Abortion displays the conflict with exercising violence, a strong tabu for women and feminists. It transgredes as well the state monopoly of violence, the assigned feminine social role -every woman, a mother, every pregnanacy a child-, and the sexual role of passivity.

We can say that, as a troublesome issue, abortion arises whithin the attempt to regain the playful side of infantile sexuality, whithout reproductive consequences. That is to say, the eroticism ruled by the pleasure principle, not limited by the irruption of the real reproductive body.

To claim it as a right and to stop suffering it as victims, is critical to the structure of our own identity. Moreover, the right to legal abortion allows women to become the subjects of their own stories. It is the legitimation of saying "no" to the maternal destination. Not only to give or not biological life, but to give their own meaning both to the act of giving birth and to the signifier "woman". As Rosi Braidotti points, we are critical of the structure of identity we inhabit, we are something new, still lacking the proper schemes and narratives to represent ourselves.

In this scope, abortion can be seen as that what cannot be spoken. In its german ethimology Ab-ort means the place which must be avoided, the latrine. In latin, ab-ortus is something out of the origin. It is spoken as a "matter of public health", there are plenty of statistics, but the narratives of concrete women are lacking.

It is placed in the realm of tabu, which is not about prohibition, but about a dimension where the rules of ordinary world are suspended, as E.Pattis-Zoja writes.

It is excluded from social representations and dominated by the uncanny : what in spite of being the most familiar, is the most foreign and has to remain hidden. For the utilitarian conception that conceives women as natural resources, and therefore bound to be exploited in patriarchal marriage, it is an intrinsic failure of disciplinary order. It means women’s active resistance to the feminine patriarchal identity which is brought to crisis by the upholding of identitarian features that are not culturally validated. It is thus, an exercise of the "powers of the weak" refusing the definitions that powerful others make of oneself. A way of keeping one’s own force -reproductive capacity and sexuality- to put it in an optional gift regime instead of in one of forced sacrificial tribute.

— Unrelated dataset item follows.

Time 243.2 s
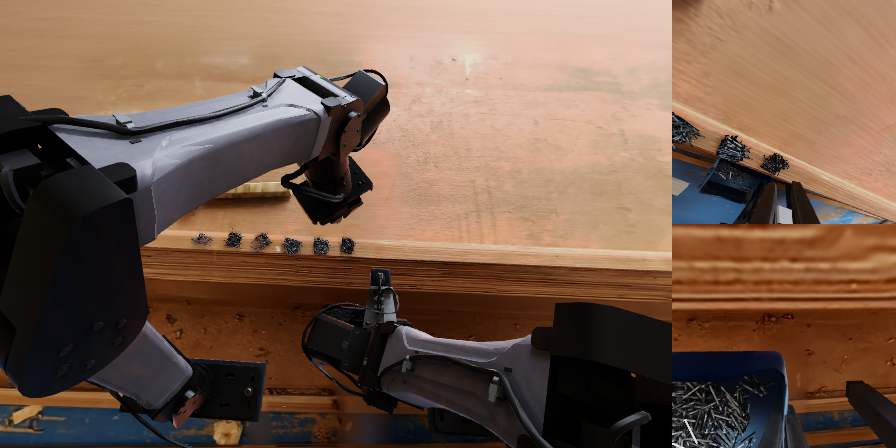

Motherhood and abortion are different destinations of women's power and authority over their bodies and their ability to include or not to include a new member into their social group and their legitimacy to do so. That’s why they are socially established in different ways.

Pregnancy is a sign that resignifies a woman as a mother. Facing this event, there is a social interpellation before wich she has to decide (and to do it bringing into play her values and fantasies).

Mary O’Brien states that what distinguishes human life is not the attribute of rationality, as many abstract analysis stand for, but "The transformation from life in general to human life in particular (a child) comes.(....) in the historical labor of women. Marx defined labor as the creation of value, but he did not heed the value produced by women’s reproductive labor. This work is a unification of bodily labor with human consciousness, a unity of knowledge and experience which defines the human as the species which knows what is it doing in the act of giving birth : it is creating value, the value of human life, cultural and individual value which is assessed by the consciousness of the labouring reproducer." Giving birth puts this value in circulation into the public space.

As motherhood implies the gift of the child to society, it pays the prize for the personal sexual enjoyment. Abortion stops the circulation of this enjoyment in an act of mastery over our lives and the other’s. It reappropiates the body of sexual pleasure from its biological alienation to the other sex in reproduction.

The abortion situation may be uttered as this: "the O/other, or me" There is an O/other that impedes me to continue being myself in an acceptable way. I use both the capital and the little "o" to signifie a double level of alterity : the inmediate one of the embryo as a biological thing, and the alterity of the (social) discourse within which the decision must take place, to end a dilematic situation threatening the ability to sustain the feminine subject’s identity.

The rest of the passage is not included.